The residual series looks like:
The residual series pass the Ljung Box test with a p value 0.3859. The ACF and PACF of the residual series are as follows (seems it is uncorrelated, right?):
The qqplot for the residual series is as follows:
qqnorm(fit5$residuals, asp = 1) qqline(fit5$residuals, asp=1)
It looks okay within (-2, 2). I wonder if it is not okay to be Gaussian?
IIC, arma model requires its residual series to be a white noise but not necessarily Gaussian. But
arima()fits the model using MLE (assuming Gaussian residual series?). So if my residual series can’t be taken as Gaussian, how shall I revise my model and what function in R I can use to fit to my time series?
When you use MLE a distributional assumption is applied, in this case probably Gaussian. So, if your Gaussian assumption doe not hold, then your likelihood function is messed up, and MLE is not reliable.
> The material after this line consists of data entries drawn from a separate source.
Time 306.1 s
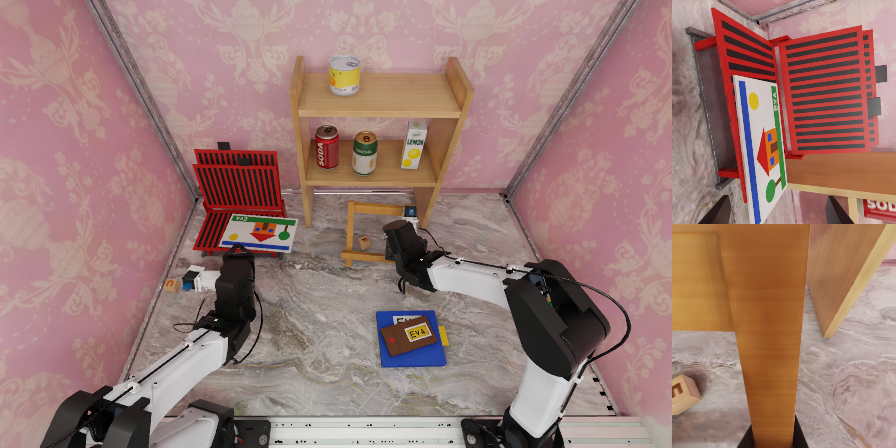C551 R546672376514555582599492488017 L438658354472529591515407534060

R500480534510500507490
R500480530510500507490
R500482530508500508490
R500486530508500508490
The QQ plot does not look good, it shows fatter tails than a normal distribution would have. You can test normality assumption using a number of tests such as Jarque Bera test. I bet they’ll all reject the normality.
The first and the simplest thing to try is log-transform. The look of your QQ-plot reminds me of lognormal distribution. You could look at the histogram of residuals and lognormal fit, or simply take the log of the variable re-fit ARIMA, then look at the residuals, I bet they’ll look much more normal.
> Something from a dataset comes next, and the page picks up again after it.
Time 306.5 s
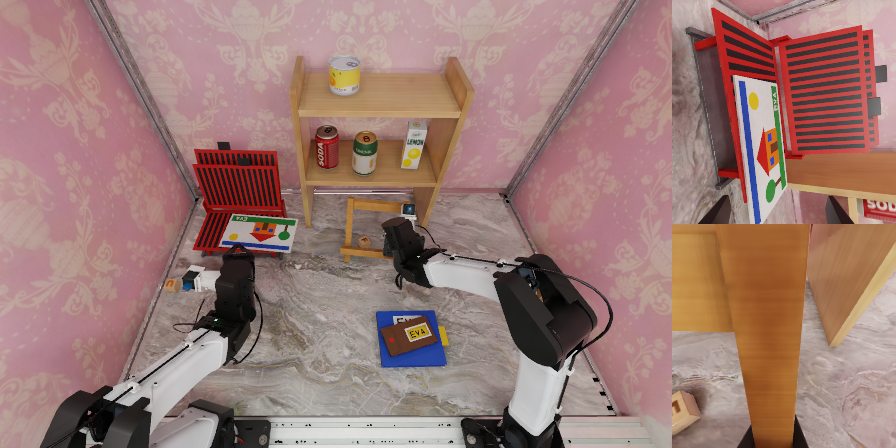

I know some people on this board will suggest to ignore the non-normality of residuals, act as if you never cared for it “because you have a lot of (1200) observations”. My stance on this is that if you use normality in any way, such as in your likelihood function, and normality assumption does not hold then you can’t use the model.
I suggest you use the models, which do not assume normality, in this case. For example, you could try to fit t-distributed errors. In MATLAB there’s an option to use t-distribution in
arima class, there could be an option in R too. In any case it would be easy to modify R code, all you need is a new likelihood function, which can be found in a number of places such as MATLAB help.
Another option is to represent ARIMA in state-space form, see e.g. Shumway and Stoffer chapter 6, then use non-Gaussian errors, which is explained in section 6.10, particularly Example 6.23.